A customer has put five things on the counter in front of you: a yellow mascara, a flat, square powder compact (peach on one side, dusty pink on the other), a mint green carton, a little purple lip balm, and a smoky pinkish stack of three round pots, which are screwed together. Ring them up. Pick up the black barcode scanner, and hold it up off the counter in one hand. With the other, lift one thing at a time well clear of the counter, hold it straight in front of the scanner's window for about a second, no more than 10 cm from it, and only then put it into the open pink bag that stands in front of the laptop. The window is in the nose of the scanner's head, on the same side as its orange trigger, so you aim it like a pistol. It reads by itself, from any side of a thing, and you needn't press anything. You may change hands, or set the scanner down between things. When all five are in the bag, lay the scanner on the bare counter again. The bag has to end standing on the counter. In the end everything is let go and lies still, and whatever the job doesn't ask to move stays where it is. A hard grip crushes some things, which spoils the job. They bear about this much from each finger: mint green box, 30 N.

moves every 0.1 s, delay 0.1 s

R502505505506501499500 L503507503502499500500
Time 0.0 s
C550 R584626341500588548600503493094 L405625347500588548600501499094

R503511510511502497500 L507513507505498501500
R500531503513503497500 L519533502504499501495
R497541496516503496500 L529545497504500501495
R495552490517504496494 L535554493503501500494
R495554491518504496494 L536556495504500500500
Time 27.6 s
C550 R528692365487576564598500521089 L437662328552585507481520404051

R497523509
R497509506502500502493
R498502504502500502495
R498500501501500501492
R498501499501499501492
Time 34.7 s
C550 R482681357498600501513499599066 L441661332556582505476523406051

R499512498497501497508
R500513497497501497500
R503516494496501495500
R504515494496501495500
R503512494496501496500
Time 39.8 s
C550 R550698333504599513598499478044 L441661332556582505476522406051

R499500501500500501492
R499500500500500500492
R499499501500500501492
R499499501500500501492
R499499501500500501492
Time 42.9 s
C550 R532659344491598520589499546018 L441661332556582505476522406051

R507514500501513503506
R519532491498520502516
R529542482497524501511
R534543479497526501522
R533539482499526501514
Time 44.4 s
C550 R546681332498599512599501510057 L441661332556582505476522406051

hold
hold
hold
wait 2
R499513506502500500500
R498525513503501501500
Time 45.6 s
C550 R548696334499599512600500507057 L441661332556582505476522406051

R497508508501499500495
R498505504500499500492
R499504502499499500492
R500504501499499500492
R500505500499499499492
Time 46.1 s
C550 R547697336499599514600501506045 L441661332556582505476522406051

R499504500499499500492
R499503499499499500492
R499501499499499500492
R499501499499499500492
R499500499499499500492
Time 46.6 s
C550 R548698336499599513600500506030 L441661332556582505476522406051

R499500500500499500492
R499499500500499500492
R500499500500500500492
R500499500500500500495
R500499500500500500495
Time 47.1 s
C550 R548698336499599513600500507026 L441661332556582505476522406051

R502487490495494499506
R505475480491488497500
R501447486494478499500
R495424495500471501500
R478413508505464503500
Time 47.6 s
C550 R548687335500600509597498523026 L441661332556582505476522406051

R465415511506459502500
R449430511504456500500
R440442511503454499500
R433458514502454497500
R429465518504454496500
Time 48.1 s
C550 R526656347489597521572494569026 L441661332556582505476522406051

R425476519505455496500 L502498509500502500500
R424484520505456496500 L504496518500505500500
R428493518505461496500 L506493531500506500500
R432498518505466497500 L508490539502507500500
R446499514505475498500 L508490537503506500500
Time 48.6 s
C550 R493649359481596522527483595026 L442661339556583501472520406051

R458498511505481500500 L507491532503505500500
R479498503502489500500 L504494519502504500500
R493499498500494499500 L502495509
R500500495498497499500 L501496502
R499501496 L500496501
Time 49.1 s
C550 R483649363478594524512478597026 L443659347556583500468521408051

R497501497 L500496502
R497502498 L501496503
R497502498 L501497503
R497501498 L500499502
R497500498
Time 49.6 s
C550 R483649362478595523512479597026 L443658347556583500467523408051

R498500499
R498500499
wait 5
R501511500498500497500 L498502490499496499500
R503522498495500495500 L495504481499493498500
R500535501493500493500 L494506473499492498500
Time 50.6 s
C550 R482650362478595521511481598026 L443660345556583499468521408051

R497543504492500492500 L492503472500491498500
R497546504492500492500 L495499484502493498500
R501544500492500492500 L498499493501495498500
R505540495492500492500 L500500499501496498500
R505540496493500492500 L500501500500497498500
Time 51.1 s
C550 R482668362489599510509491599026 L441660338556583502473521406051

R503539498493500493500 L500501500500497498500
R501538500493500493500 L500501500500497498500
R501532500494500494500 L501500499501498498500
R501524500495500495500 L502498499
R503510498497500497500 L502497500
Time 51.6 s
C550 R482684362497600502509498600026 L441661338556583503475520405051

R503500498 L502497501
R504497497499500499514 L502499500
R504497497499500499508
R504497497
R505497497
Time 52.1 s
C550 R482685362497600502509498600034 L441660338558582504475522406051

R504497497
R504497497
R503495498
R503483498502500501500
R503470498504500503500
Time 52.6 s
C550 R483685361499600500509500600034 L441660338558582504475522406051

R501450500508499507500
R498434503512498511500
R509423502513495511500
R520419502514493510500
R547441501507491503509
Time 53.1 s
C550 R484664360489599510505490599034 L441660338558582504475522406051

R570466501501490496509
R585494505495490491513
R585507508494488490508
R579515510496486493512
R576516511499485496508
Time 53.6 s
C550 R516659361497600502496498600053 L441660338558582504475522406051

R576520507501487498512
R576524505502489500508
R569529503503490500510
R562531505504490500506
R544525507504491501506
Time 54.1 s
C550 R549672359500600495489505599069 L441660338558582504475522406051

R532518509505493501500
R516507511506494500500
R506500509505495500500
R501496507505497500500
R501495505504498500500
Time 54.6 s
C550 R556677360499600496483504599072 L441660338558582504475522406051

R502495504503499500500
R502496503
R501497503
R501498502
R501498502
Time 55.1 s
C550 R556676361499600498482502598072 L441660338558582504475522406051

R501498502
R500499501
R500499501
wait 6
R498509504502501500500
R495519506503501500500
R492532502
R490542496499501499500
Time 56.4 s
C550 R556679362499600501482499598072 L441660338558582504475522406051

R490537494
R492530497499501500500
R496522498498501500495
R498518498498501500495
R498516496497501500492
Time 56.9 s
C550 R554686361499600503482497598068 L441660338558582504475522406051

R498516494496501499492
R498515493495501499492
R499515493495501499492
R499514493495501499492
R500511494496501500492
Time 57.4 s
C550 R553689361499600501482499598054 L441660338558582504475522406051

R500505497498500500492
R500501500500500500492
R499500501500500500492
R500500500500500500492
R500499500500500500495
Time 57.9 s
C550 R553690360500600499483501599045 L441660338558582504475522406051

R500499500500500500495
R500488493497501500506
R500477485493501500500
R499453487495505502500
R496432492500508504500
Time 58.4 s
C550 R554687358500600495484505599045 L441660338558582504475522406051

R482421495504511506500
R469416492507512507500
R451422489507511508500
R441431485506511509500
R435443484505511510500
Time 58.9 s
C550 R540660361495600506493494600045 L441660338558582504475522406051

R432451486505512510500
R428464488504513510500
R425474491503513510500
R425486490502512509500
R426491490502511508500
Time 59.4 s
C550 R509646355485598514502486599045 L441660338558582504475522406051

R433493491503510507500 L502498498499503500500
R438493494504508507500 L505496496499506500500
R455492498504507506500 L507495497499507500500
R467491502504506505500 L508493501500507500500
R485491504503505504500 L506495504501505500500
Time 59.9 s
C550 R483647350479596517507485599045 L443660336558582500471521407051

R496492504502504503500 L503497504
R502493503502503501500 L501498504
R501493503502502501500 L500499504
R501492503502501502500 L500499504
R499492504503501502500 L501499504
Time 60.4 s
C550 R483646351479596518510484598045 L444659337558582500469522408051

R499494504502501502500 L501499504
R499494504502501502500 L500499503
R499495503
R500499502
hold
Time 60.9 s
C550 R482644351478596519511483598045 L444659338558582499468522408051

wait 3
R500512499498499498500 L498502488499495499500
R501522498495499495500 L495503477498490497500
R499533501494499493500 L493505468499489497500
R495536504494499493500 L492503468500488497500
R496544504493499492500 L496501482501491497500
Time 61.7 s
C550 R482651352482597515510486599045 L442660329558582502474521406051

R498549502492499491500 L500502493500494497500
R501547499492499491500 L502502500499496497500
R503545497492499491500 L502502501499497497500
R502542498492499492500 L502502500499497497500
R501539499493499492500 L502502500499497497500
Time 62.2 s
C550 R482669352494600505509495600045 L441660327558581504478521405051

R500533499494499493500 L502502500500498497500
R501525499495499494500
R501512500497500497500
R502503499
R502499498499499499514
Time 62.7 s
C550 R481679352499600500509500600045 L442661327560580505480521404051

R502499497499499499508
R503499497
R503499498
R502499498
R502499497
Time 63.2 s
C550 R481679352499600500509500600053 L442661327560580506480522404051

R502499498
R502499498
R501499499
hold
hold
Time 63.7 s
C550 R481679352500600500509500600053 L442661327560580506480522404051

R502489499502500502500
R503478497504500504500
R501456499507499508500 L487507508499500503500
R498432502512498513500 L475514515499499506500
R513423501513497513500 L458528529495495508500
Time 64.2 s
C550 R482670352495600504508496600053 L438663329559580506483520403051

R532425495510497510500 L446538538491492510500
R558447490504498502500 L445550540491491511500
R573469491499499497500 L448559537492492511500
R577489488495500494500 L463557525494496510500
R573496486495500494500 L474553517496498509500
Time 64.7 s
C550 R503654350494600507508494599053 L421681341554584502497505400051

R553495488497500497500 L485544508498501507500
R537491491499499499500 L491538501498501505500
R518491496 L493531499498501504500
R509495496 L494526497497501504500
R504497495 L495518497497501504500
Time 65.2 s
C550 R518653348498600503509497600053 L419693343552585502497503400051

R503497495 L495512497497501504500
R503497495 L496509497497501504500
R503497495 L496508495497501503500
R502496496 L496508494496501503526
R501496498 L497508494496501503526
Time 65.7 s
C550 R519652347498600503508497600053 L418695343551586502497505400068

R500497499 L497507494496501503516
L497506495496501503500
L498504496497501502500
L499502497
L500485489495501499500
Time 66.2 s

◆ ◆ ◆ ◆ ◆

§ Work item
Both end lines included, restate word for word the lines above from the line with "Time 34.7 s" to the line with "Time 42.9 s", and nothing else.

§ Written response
Time 34.7 s
C550 R482681357498600501513499599066 L441661332556582505476523406051

R499512498497501497508
R500513497497501497500
R503516494496501495500
R504515494496501495500
R503512494496501496500
Time 39.8 s
C550 R550698333504599513598499478044 L441661332556582505476522406051

R499500501500500501492
R499500500500500500492
R499499501500500501492
R499499501500500501492
R499499501500500501492
Time 42.9 s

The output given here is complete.